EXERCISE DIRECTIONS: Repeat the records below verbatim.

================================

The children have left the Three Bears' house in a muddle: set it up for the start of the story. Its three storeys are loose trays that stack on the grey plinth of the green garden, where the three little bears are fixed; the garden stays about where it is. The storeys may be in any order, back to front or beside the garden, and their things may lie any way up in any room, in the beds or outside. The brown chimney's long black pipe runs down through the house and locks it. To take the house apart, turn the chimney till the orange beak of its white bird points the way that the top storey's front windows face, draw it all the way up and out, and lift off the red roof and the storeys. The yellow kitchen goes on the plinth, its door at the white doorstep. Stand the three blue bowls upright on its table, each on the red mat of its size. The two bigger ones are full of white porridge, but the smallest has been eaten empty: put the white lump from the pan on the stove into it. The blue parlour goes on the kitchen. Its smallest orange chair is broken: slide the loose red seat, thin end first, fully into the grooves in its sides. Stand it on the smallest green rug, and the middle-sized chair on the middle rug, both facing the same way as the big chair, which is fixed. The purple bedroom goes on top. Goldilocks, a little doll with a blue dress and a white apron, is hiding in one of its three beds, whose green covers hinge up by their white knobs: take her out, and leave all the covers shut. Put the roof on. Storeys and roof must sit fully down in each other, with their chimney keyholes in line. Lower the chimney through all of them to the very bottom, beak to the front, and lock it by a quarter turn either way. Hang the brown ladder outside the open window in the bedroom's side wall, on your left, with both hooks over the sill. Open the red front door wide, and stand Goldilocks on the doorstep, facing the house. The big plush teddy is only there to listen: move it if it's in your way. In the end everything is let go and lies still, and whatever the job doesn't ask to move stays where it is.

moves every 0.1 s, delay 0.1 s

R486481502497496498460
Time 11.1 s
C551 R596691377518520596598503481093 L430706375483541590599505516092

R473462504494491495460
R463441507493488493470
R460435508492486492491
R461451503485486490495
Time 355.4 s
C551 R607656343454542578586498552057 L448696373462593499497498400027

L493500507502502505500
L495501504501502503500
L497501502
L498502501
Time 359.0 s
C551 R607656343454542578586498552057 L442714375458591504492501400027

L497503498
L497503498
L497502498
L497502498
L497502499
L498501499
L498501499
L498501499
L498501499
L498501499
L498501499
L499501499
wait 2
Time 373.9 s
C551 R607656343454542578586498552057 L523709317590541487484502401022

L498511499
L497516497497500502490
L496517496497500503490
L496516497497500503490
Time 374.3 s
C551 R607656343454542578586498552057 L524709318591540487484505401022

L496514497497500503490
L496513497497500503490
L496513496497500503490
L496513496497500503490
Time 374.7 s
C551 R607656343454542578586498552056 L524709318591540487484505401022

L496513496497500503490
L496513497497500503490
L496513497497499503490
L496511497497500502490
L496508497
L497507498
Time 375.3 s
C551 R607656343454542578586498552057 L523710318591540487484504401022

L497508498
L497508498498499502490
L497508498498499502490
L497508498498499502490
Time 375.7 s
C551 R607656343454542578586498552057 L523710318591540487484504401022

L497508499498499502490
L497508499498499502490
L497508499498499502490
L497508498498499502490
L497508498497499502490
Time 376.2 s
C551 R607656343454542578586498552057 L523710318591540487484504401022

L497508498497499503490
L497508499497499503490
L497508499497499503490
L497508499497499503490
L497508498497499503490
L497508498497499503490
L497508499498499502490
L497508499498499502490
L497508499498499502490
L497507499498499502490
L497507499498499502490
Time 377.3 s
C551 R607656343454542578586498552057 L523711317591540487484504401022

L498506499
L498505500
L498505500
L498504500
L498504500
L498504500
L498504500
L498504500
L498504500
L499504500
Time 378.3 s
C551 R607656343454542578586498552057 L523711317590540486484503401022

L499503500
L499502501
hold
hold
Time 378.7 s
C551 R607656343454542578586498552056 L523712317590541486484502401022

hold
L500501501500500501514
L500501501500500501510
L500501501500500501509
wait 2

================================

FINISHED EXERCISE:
The children have left the Three Bears' house in a muddle: set it up for the start of the story. Its three storeys are loose trays that stack on the grey plinth of the green garden, where the three little bears are fixed; the garden stays about where it is. The storeys may be in any order, back to front or beside the garden, and their things may lie any way up in any room, in the beds or outside. The brown chimney's long black pipe runs down through the house and locks it. To take the house apart, turn the chimney till the orange beak of its white bird points the way that the top storey's front windows face, draw it all the way up and out, and lift off the red roof and the storeys. The yellow kitchen goes on the plinth, its door at the white doorstep. Stand the three blue bowls upright on its table, each on the red mat of its size. The two bigger ones are full of white porridge, but the smallest has been eaten empty: put the white lump from the pan on the stove into it. The blue parlour goes on the kitchen. Its smallest orange chair is broken: slide the loose red seat, thin end first, fully into the grooves in its sides. Stand it on the smallest green rug, and the middle-sized chair on the middle rug, both facing the same way as the big chair, which is fixed. The purple bedroom goes on top. Goldilocks, a little doll with a blue dress and a white apron, is hiding in one of its three beds, whose green covers hinge up by their white knobs: take her out, and leave all the covers shut. Put the roof on. Storeys and roof must sit fully down in each other, with their chimney keyholes in line. Lower the chimney through all of them to the very bottom, beak to the front, and lock it by a quarter turn either way. Hang the brown ladder outside the open window in the bedroom's side wall, on your left, with both hooks over the sill. Open the red front door wide, and stand Goldilocks on the doorstep, facing the house. The big plush teddy is only there to listen: move it if it's in your way. In the end everything is let go and lies still, and whatever the job doesn't ask to move stays where it is.

moves every 0.1 s, delay 0.1 s

R486481502497496498460
Time 11.1 s
C551 R596691377518520596598503481093 L430706375483541590599505516092

R473462504494491495460
R463441507493488493470
R460435508492486492491
R461451503485486490495
Time 355.4 s
C551 R607656343454542578586498552057 L448696373462593499497498400027

L493500507502502505500
L495501504501502503500
L497501502
L498502501
Time 359.0 s
C551 R607656343454542578586498552057 L442714375458591504492501400027

L497503498
L497503498
L497502498
L497502498
L497502499
L498501499
L498501499
L498501499
L498501499
L498501499
L498501499
L499501499
wait 2
Time 373.9 s
C551 R607656343454542578586498552057 L523709317590541487484502401022

L498511499
L497516497497500502490
L496517496497500503490
L496516497497500503490
Time 374.3 s
C551 R607656343454542578586498552057 L524709318591540487484505401022

L496514497497500503490
L496513497497500503490
L496513496497500503490
L496513496497500503490
Time 374.7 s
C551 R607656343454542578586498552056 L524709318591540487484505401022

L496513496497500503490
L496513497497500503490
L496513497497499503490
L496511497497500502490
L496508497
L497507498
Time 375.3 s
C551 R607656343454542578586498552057 L523710318591540487484504401022

L497508498
L497508498498499502490
L497508498498499502490
L497508498498499502490
Time 375.7 s
C551 R607656343454542578586498552057 L523710318591540487484504401022

L497508499498499502490
L497508499498499502490
L497508499498499502490
L497508498498499502490
L497508498497499502490
Time 376.2 s
C551 R607656343454542578586498552057 L523710318591540487484504401022

L497508498497499503490
L497508499497499503490
L497508499497499503490
L497508499497499503490
L497508498497499503490
L497508498497499503490
L497508499498499502490
L497508499498499502490
L497508499498499502490
L497507499498499502490
L497507499498499502490
Time 377.3 s
C551 R607656343454542578586498552057 L523711317591540487484504401022

L498506499
L498505500
L498505500
L498504500
L498504500
L498504500
L498504500
L498504500
L498504500
L499504500
Time 378.3 s
C551 R607656343454542578586498552057 L523711317590540486484503401022

L499503500
L499502501
hold
hold
Time 378.7 s
C551 R607656343454542578586498552056 L523712317590541486484502401022

hold
L500501501500500501514
L500501501500500501510
L500501501500500501509
wait 2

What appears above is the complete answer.